Ilustrasi Napi (ist)

Palu,portalsulawesi.id–  Seorang Warga Binaan pemasyarakatan (Warbinpas) atau biasa disebut  narapidana (napi) di Lembaga Pemasyarakatan (Lapas) kelas IIA Petobo Palu terpaksa Menjalani Perawatan di Rumah Sakit Bhayangkara Palu,usai di Aniaya Oleh Warbinpas lainnya pada Rabu Malam ,(12/9/2018).

Pengeroyokan oleh sejumlah napi terhadap pelaku bermula dengan adanya dua status di akun sosial media facebook milik Imelda Rompon yang merupakan petugas poliklinik di Lapas kelas IIA Palu. Kalimat status tersebut menjelek-jelekkan satu agama atau ujaran kebencian sehingga membuat Napi lainnya marah dan geram.

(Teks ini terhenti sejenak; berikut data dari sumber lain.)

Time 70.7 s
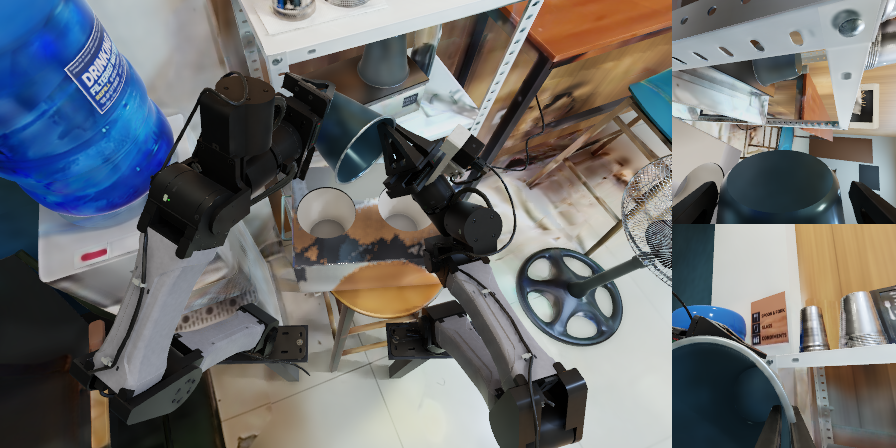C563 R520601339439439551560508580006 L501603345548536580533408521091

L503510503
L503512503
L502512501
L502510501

Dengan status tersebut kemudian di capture dan disebarluaskan. Sejumlah napi merasa keberatan, kemudian mencari tahu kebenarannya. Atas izin pihak Kementerian Hukum dan Ham Sulteng akhirnya pihak napi yang keberatan tersebut dipertemukan dan berdiskusi dengan pemilik akun facebook Imelda Rompon serta ahli IT. ungkap Kepala Kementerian Hukum dan Ham Sulteng Drs. Juliasman purba, M.si

Kepala Kementerian Hukum dan Ham Sulteng Drs Juliasman purba M.si (foto:hendrik)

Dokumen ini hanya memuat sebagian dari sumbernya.